$n$th order linear IVP with explicit time dependent coefficients, existence and uniqueness

Question

I am looking for the proof that the following $n$th order ODE $$ y^{(n)}(t)+p_{n-1}(t)y^{(n-1)}(t)+\cdots+p_1(t)y'(t)+p_0(t)y(t)=g(t) $$ for $t\in (a,b)$ and $p_i$ and $g$ continuous on $(a,b)$ with $$ y(t_0)=y_0,y'(t_0)=y_0',\dots,y^{(n-1)}(t_0)=y_0^{(n-1)} $$ for some $t_0\in (a,b)$ has a unique solution on the entire interval $(a,b)$. This is as stated in Boyce and De Prima. However, a proof is not offered. Furthermore, I dug up the referenced text and couldn't find a proof there either (the edition was different, so it is possible I missed it). Hirsch Smale and Devaney just asserts a result for non explicitly $t$ dependent coefficients and then moves on to fully nonlinear equations and dynamics. I am hoping for a more nitty gritty proof. And for convenience, I would be fine with taking $n=2$ if it extrapolates nicely.

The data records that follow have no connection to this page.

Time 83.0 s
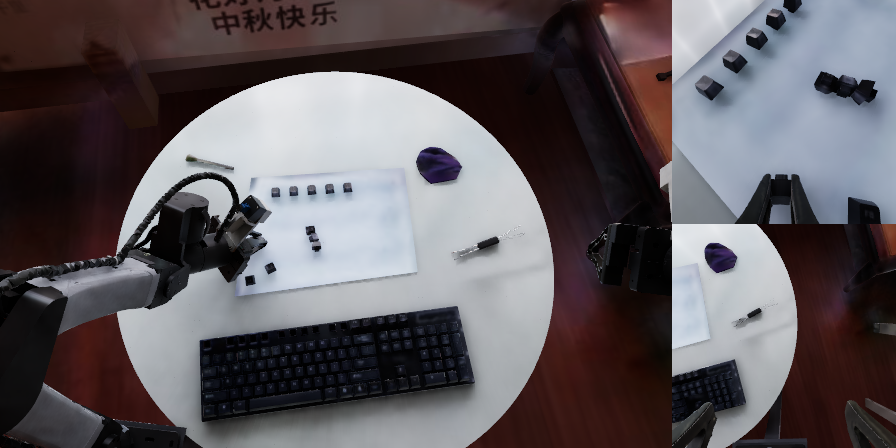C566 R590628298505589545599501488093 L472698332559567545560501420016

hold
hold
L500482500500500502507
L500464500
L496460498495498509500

My ideas to proceed; we can certainly reduce this to a system of first order ode's (and I think it suffices to examine the homogeneous version by variation of parameters) and try and prove existence and uniqueness in the first order cases.

However, what troubles me is I don't see how to use Picard's theorem to get existence and uniqueness on the whole interval where all the $p_i$ are continuous. Wouldn't we need to restrict to a (sufficiently small) compact subset to make sure the integral operator we define is a contraction for the Banach fixed point theorem argument to go through?

I confess I haven't worked out all the details myself, so I apologize if I missed something obvious. I am also not that familiar with the Wronskian, and maybe that's where the solution will come from.

Answer 1

I am finally getting back around to this, but it's not too hard a proof with a little functional analysis.

We examine the order 2 case, since the order $n$ case should follow rather similarly. We seek a solution $$ y''(t)+p(t)y'(t)+q(t)y(t)=g(t)\\ y(t_0)=a,y'(t_0)=b,\;t_0\in (a,b) $$ on the interval $(a,b)$ where $g,h,q$ are all continuous (actually $L^1_{loc}(a,b)$ suffices if we are ok with an almost everywhere solution). We prove there is a unique solution $y$ which is $C^1$ (again here, we may weaken things to just having an absolutely continuous derivative a.e.).

Through the usual trade of order for dimension, we may examine the system $$ \begin{pmatrix}y(t)\\y'(t) \end{pmatrix}'= \begin{pmatrix} 0&1\\-q(t)&-p(t)\end{pmatrix} \begin{pmatrix}y(t)\\y'(t) \end{pmatrix}+\begin{pmatrix} 0\\g(t)\end{pmatrix} $$ and integrating up to some $t\in (t_0,b)$ yields the equivalent integral equation $$ \begin{pmatrix}y(t)\\y'(t) \end{pmatrix}= \int_{t_0}^t\begin{pmatrix} 0&1\\-q(s)&-p(s)\end{pmatrix} \begin{pmatrix}y(s)\\y'(s) \end{pmatrix}\mathrm ds+\begin{pmatrix} a\\b+\int_{t_0}^tg(s)\mathrm ds\end{pmatrix}\\ \implies Y(t)=(TY)(t)+G(t) $$ Where $$ Y(t)=\begin{pmatrix}y(t)\\ y'(t) \end{pmatrix}\\ P(t)=\begin{pmatrix} 0&1\\-q(t)&-p(t)\end{pmatrix}\\ (TY)(t)=\int_{t_0}^tP(s)Y(s)\mathrm ds\\ G(t)= \begin{pmatrix} a\\b+\int_{t_0}^tg(s)\mathrm ds\end{pmatrix} $$ So, solving for $Y(t)$ amounts to finding $(T-I)^{-1}$. The inverse is given by $$ \sum_{n=0}^\infty T^n $$ There are details to verify about the convergence of the above, but it follows by an induction argument establishing the bound $$ |(T^nG)(t)|\leq \frac{\left(\int_{t_0}^t||P(s)||\mathrm ds \right)^n}{n!}||G|| $$ for any $G$ continuous on a closed interval $[t_0,d]$, $d<b$ where $t\in[t_0,d]$.

Thus, $$Y(t)=\sum_{n=0}^\infty T^nG(t)$$ is the required, manifestly continuous, given our bound above, solution to the integral equation. A symmetric argument for the left part of the interval allows us to conclude we have our solution to the differential equation on $(a,b)$.

A good reference for this is Teschl's Mathematical Methods in Quantum Mechanics Chapter 9, although his proof is specifically for Sturm Liouville problems.